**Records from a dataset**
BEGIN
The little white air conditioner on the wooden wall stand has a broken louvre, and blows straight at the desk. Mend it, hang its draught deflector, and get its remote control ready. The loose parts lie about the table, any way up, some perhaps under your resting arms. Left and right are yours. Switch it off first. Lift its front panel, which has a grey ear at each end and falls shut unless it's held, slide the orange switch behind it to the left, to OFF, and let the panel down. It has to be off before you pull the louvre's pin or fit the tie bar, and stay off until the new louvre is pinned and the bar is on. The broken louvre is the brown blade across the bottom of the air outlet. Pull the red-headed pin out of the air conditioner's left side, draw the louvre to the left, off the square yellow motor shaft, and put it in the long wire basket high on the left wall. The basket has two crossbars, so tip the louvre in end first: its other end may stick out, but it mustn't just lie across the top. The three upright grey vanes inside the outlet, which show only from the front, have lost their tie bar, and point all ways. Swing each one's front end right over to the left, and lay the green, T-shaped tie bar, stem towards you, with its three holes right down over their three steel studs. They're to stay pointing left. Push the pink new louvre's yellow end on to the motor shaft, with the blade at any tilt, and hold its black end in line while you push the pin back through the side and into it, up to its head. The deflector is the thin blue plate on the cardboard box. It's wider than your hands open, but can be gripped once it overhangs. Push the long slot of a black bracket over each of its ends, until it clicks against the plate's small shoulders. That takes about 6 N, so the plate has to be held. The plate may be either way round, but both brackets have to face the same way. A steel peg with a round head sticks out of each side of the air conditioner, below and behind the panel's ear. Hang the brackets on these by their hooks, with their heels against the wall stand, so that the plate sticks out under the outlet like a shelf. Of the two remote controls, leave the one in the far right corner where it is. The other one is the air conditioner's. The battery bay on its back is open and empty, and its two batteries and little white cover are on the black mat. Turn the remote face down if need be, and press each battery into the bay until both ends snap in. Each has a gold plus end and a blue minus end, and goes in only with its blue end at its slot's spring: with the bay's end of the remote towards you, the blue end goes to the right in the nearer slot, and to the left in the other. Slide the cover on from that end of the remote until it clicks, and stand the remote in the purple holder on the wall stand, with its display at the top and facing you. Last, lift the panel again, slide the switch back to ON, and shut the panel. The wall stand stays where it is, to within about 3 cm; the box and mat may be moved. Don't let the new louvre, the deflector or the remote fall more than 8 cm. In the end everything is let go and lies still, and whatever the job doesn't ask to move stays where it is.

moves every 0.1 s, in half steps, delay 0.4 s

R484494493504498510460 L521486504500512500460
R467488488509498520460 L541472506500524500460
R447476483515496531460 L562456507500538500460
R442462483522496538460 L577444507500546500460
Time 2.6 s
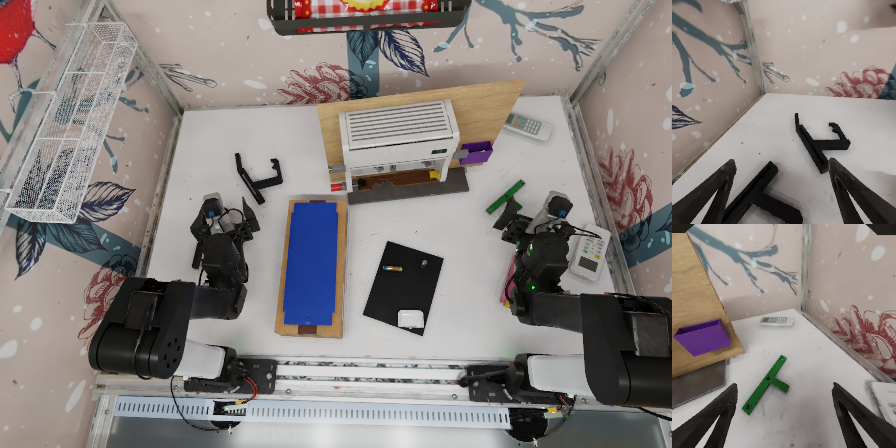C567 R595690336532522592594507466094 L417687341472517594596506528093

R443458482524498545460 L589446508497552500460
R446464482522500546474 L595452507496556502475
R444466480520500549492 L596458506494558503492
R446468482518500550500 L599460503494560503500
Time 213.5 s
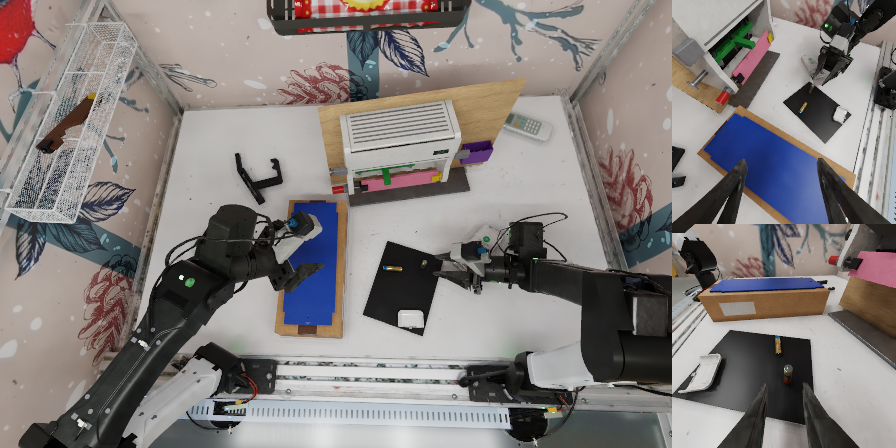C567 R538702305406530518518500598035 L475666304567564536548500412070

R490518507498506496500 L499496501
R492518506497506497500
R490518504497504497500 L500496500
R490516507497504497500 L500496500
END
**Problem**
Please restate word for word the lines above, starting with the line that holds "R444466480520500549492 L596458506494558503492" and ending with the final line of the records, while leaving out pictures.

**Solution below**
R444466480520500549492 L596458506494558503492
R446468482518500550500 L599460503494560503500
Time 213.5 s
C567 R538702305406530518518500598035 L475666304567564536548500412070

R490518507498506496500 L499496501
R492518506497506497500
R490518504497504497500 L500496500
R490516507497504497500 L500496500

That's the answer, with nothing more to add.